25 mei 2012

Verval Maya-beschaving in relatie gebracht met handel in obsidiaan

Grote verschuivingen in het handelspatroon van obsidiaan droegen bij aan de achteruitgang van de Maya-beschaving. Dat is de conclusie van een onderzoek gedaan door wetenschappers van de Universiteit van Illinois. Het proces van verval van de Mayacultuur heeft archeologen en historici al jaren lang voor grote raadsels gesteld. Ongeveer duizend jaar geleden vielen de centra van Maya-beschaving plotseling uiteen.

Tussen 250 en 900 kende de Mayacultuur haar grote bloeiperiode. Het was een beschaving met schrift, kunst, imposante architectuur en vergevorderde astronomische en wiskundige inzichten. Vanaf de 8e en 9e eeuw begon er een proces van verval in de zuidelijke steden.  Hele centra in het laagland werden verlaten. Enkele noordelijke steden bleven nog een aantal eeuwen overeind. Steden als Chichén Itzá, Uxmal, Edzná en Cobá bestonden nog toen de Spanjaarden in de zestiende eeuw het gebied veroverden.

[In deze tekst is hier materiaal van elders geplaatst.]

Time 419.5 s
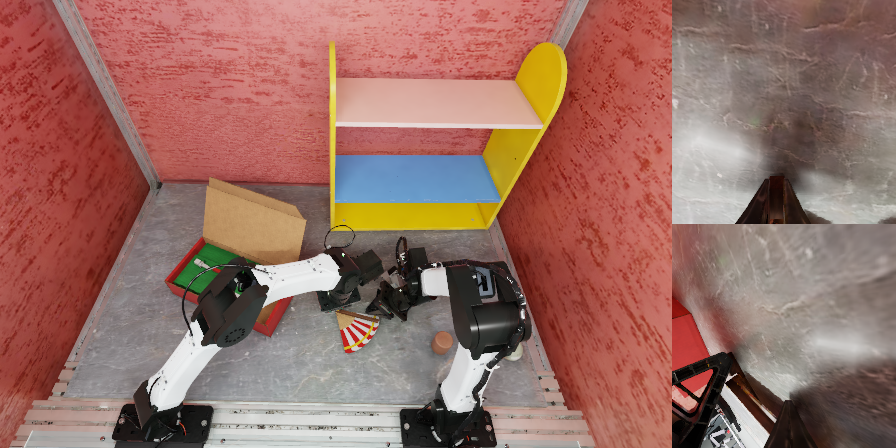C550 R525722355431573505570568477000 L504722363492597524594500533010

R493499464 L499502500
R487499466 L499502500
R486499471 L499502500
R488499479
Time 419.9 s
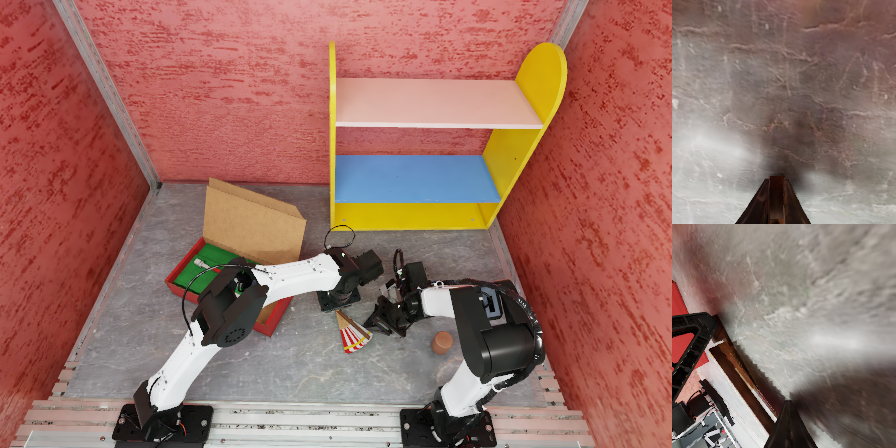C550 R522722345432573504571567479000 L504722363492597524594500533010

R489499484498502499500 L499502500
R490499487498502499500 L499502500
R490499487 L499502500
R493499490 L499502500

Een kaart van de Maya-beschaving.
Het noordelijke kustgebied hield stand.
Tot dusver meende men dat oorlog, hongersnood en klimaatverandering ten grondslag lagen aan het verval. Het nieuwe onderzoek betwijfelt klimaatverandering als belangrijke factor voor de achteruitgang en komt met een nieuwe theorie. Voor de Maya’s was obsidiaan, in een wereld zonder metalen werktuigen, van zeer hoge waarde. Obsidiaan is een vulkanisch glas dat ontstaat bij snelle afkoeling van lava met een watergehalte van maximaal 3 tot 4 procent. De steensoort leent zich perfect voor het maken van scherpe werktuigen, om bijvoorbeeld mee te snijden.

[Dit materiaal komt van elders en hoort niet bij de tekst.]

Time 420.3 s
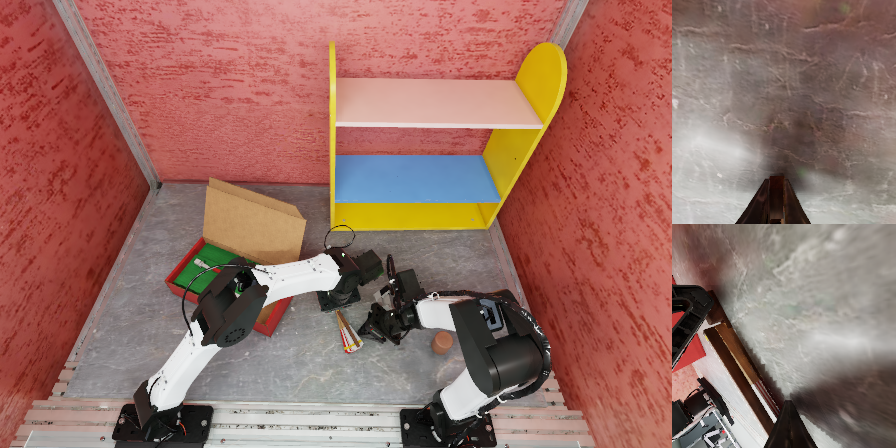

Maya-heersers baseerden een deel van hun macht op de controle van obsidiaan. De steensoort vond men vooral terug langs rivieren. Deze binnenlandse waterwegen maakten deel uit van een belangrijk netwerk voor de handel in obsidiaan. In de periode dat het verval optrad, namen de onderzoekers waar dat het handelsnetwerk in obsidiaan verschoven was. Niet bij de rivieren, maar bij de kust werd de steensoort nu vooral teruggevonden. Het hele netwerk was verplaatst naar het kustgebied, met een achteruitgang van de steden in het binnenland als gevolg. “Ons onderzoek wijst er sterk op uit dat een veranderend patroon van de handel bijdroeg aan het Maya-verval.”, meent Gary Feinman, een antropoloog verbonden aan het onderzoek.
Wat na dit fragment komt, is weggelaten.